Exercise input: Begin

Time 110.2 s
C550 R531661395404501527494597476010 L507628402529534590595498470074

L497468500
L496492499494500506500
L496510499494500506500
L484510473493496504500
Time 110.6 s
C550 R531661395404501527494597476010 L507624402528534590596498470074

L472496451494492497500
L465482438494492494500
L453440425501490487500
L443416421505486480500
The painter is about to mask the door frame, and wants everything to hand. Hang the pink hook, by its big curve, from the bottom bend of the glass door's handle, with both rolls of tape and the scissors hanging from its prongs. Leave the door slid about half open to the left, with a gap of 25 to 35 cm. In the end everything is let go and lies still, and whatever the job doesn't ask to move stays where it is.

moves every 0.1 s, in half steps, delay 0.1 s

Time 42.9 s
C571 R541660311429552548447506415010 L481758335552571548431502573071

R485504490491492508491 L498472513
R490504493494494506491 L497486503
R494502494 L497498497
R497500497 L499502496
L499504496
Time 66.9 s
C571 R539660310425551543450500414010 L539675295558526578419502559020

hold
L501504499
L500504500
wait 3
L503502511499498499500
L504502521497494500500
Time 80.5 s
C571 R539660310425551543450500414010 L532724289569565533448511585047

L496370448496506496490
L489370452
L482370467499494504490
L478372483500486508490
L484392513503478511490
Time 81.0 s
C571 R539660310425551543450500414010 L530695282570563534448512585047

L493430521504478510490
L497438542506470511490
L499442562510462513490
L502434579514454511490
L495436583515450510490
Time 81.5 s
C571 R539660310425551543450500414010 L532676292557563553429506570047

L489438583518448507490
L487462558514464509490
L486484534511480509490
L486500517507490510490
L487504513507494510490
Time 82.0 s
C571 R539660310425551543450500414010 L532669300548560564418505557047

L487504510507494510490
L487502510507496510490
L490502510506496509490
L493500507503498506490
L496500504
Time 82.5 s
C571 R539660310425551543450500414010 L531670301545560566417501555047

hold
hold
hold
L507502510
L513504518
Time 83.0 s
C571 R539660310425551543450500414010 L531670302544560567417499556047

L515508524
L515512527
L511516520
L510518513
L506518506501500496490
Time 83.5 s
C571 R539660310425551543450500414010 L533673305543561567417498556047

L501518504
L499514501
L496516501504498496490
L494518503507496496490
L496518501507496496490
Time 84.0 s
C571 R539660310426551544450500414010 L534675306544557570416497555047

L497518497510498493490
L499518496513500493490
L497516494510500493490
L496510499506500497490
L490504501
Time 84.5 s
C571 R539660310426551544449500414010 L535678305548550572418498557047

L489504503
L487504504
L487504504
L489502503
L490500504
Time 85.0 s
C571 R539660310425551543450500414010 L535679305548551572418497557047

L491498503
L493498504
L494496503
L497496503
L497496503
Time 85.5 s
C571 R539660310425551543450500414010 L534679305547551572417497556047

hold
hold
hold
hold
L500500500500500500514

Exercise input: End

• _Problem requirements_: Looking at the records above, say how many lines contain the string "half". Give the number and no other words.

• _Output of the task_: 2